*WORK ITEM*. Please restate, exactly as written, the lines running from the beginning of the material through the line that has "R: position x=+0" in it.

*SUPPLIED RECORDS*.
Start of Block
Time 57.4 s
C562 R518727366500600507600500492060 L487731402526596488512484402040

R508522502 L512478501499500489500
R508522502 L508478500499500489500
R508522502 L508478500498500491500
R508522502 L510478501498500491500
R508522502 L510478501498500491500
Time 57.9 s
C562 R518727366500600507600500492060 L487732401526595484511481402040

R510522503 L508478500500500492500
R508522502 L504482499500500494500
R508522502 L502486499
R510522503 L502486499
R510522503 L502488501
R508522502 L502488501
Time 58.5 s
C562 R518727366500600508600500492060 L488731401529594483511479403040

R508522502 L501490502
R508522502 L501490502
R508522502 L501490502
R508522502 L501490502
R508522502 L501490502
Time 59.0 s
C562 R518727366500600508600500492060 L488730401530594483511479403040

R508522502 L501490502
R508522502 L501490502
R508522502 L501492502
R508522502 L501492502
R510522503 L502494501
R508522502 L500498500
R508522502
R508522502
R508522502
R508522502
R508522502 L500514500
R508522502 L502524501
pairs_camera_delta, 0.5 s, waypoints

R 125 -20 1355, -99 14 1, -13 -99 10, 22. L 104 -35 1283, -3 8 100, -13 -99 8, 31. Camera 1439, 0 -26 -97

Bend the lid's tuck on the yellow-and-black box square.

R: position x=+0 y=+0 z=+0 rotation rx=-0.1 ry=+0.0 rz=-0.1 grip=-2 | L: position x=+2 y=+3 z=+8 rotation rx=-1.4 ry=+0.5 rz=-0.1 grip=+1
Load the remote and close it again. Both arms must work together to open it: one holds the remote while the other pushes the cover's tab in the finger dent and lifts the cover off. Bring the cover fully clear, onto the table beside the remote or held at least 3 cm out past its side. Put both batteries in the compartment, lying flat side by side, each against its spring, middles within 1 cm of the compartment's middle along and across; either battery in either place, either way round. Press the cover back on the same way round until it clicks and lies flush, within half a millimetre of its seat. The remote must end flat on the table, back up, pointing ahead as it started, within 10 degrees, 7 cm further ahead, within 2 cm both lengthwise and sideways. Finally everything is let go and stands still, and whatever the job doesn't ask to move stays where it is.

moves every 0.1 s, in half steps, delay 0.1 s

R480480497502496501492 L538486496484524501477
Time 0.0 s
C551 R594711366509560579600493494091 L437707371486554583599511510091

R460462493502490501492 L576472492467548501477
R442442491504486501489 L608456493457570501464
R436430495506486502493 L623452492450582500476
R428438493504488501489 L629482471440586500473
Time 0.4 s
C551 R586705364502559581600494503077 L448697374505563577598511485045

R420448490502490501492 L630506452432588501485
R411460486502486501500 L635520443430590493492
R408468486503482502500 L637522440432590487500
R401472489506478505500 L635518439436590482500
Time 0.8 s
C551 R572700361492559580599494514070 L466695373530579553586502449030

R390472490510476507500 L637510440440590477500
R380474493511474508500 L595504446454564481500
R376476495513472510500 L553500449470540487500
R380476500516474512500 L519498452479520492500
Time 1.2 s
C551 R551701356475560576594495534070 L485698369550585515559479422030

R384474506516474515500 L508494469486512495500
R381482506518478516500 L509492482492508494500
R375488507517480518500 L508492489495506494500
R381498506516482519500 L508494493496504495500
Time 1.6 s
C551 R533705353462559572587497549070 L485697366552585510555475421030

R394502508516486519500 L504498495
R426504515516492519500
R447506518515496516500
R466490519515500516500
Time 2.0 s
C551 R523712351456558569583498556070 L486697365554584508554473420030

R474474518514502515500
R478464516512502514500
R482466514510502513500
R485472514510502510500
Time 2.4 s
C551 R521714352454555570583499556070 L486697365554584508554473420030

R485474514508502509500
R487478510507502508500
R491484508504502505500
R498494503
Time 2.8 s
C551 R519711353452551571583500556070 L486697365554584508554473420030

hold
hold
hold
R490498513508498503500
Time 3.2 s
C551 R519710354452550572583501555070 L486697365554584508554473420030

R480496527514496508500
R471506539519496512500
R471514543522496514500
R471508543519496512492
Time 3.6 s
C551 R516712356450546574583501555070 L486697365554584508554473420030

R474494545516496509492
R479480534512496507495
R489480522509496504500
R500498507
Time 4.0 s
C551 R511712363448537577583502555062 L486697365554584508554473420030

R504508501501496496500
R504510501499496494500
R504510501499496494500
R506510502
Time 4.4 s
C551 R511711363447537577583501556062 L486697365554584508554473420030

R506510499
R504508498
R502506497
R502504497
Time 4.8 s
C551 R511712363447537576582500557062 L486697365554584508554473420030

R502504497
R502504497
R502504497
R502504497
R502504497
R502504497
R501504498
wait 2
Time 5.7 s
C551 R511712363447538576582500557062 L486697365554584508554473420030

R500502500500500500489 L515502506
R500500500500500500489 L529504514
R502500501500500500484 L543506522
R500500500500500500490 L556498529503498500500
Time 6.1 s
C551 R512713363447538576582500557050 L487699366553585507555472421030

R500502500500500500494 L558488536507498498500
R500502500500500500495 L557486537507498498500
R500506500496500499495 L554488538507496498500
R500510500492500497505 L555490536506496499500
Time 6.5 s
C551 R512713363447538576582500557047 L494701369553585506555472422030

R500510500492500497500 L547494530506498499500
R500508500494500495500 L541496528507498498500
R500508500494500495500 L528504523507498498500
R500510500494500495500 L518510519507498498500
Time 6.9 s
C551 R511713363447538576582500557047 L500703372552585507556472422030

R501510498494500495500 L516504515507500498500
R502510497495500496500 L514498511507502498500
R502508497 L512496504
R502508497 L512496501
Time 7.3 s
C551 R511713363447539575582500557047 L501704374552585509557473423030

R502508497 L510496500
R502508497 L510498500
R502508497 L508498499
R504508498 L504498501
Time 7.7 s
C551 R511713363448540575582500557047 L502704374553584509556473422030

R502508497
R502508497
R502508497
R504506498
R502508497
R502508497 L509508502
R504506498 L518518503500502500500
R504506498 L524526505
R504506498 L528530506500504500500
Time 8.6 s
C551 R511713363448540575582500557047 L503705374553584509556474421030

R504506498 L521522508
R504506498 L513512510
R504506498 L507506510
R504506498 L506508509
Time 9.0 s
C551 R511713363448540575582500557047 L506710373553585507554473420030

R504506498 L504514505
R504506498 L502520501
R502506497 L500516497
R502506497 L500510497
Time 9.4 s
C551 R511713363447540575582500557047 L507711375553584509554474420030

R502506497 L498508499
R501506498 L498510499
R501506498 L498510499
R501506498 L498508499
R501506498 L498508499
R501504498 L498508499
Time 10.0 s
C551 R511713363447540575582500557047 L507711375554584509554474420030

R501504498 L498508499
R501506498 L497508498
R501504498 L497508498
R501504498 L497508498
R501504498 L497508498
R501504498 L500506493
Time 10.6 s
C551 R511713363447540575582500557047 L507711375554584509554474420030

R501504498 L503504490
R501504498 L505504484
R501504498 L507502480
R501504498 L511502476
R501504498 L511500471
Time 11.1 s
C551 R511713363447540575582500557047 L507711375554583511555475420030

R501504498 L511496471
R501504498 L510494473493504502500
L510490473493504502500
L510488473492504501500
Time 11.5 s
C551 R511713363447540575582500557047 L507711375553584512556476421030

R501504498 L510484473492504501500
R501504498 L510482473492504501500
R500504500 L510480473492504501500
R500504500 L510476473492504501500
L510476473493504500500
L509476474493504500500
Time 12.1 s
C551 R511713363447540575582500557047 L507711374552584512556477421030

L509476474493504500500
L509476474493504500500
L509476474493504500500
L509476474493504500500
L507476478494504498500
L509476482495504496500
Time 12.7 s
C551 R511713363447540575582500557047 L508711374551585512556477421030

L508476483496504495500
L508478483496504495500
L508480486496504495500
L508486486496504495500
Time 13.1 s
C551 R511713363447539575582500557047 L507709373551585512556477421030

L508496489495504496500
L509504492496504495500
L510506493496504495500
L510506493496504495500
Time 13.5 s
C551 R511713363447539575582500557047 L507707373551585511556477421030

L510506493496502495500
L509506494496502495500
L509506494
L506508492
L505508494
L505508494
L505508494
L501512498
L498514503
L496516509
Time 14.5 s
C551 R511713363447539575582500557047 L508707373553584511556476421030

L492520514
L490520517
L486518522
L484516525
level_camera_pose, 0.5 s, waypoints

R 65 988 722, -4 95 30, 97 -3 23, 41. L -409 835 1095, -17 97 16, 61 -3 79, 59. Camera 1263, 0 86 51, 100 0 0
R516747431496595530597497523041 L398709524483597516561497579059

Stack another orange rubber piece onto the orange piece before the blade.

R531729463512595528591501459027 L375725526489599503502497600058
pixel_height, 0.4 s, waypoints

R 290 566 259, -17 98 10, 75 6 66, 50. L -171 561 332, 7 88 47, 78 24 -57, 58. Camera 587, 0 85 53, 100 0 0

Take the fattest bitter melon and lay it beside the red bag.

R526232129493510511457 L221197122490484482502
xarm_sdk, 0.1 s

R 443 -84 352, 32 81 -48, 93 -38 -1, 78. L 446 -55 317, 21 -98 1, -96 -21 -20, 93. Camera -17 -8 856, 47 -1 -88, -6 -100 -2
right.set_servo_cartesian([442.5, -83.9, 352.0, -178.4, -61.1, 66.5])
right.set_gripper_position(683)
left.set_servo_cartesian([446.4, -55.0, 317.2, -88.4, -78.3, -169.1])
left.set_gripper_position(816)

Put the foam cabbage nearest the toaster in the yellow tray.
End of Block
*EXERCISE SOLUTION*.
Time 57.4 s
C562 R518727366500600507600500492060 L487731402526596488512484402040

R508522502 L512478501499500489500
R508522502 L508478500499500489500
R508522502 L508478500498500491500
R508522502 L510478501498500491500
R508522502 L510478501498500491500
Time 57.9 s
C562 R518727366500600507600500492060 L487732401526595484511481402040

R510522503 L508478500500500492500
R508522502 L504482499500500494500
R508522502 L502486499
R510522503 L502486499
R510522503 L502488501
R508522502 L502488501
Time 58.5 s
C562 R518727366500600508600500492060 L488731401529594483511479403040

R508522502 L501490502
R508522502 L501490502
R508522502 L501490502
R508522502 L501490502
R508522502 L501490502
Time 59.0 s
C562 R518727366500600508600500492060 L488730401530594483511479403040

R508522502 L501490502
R508522502 L501490502
R508522502 L501492502
R508522502 L501492502
R510522503 L502494501
R508522502 L500498500
R508522502
R508522502
R508522502
R508522502
R508522502 L500514500
R508522502 L502524501
pairs_camera_delta, 0.5 s, waypoints

R 125 -20 1355, -99 14 1, -13 -99 10, 22. L 104 -35 1283, -3 8 100, -13 -99 8, 31. Camera 1439, 0 -26 -97

Bend the lid's tuck on the yellow-and-black box square.

R: position x=+0 y=+0 z=+0 rotation rx=-0.1 ry=+0.0 rz=-0.1 grip=-2 | L: position x=+2 y=+3 z=+8 rotation rx=-1.4 ry=+0.5 rz=-0.1 grip=+1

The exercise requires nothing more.